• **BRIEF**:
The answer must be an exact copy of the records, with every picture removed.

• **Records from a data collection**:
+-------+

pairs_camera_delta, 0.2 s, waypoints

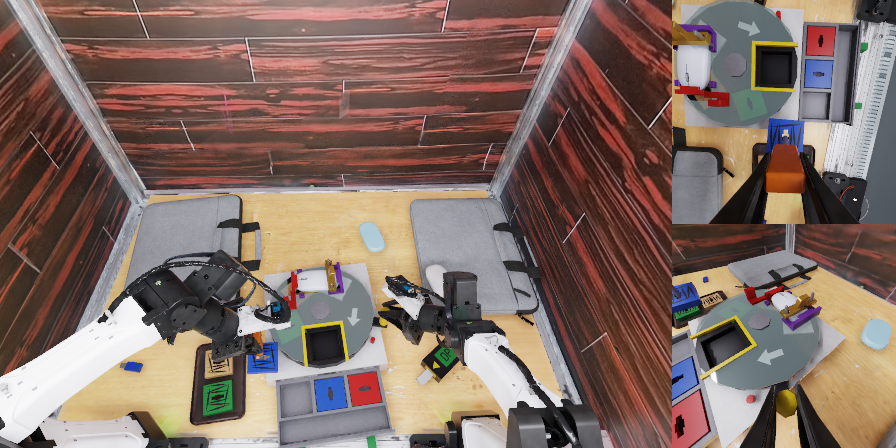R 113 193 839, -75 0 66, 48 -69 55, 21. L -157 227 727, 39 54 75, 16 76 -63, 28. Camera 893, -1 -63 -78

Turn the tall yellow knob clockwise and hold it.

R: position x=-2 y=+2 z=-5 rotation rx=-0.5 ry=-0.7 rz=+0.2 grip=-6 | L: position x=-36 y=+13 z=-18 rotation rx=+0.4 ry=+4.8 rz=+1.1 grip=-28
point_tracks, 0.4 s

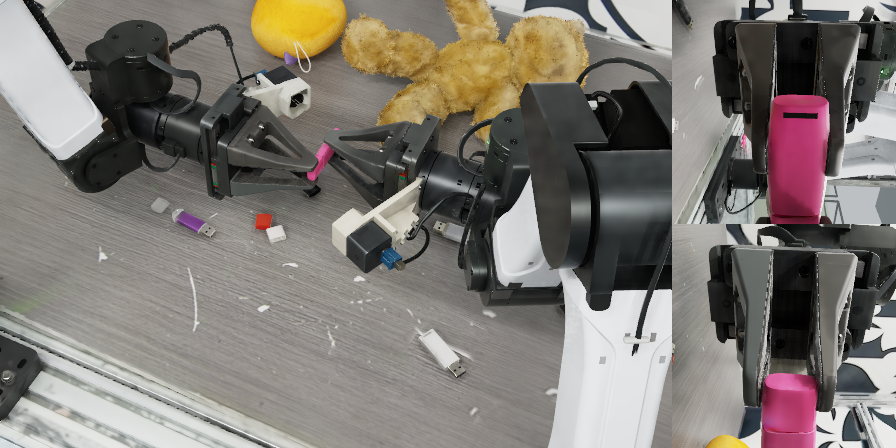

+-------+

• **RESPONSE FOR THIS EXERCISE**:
pairs_camera_delta, 0.2 s, waypoints

R 113 193 839, -75 0 66, 48 -69 55, 21. L -157 227 727, 39 54 75, 16 76 -63, 28. Camera 893, -1 -63 -78

Turn the tall yellow knob clockwise and hold it.

R: position x=-2 y=+2 z=-5 rotation rx=-0.5 ry=-0.7 rz=+0.2 grip=-6 | L: position x=-36 y=+13 z=-18 rotation rx=+0.4 ry=+4.8 rz=+1.1 grip=-28
point_tracks, 0.4 s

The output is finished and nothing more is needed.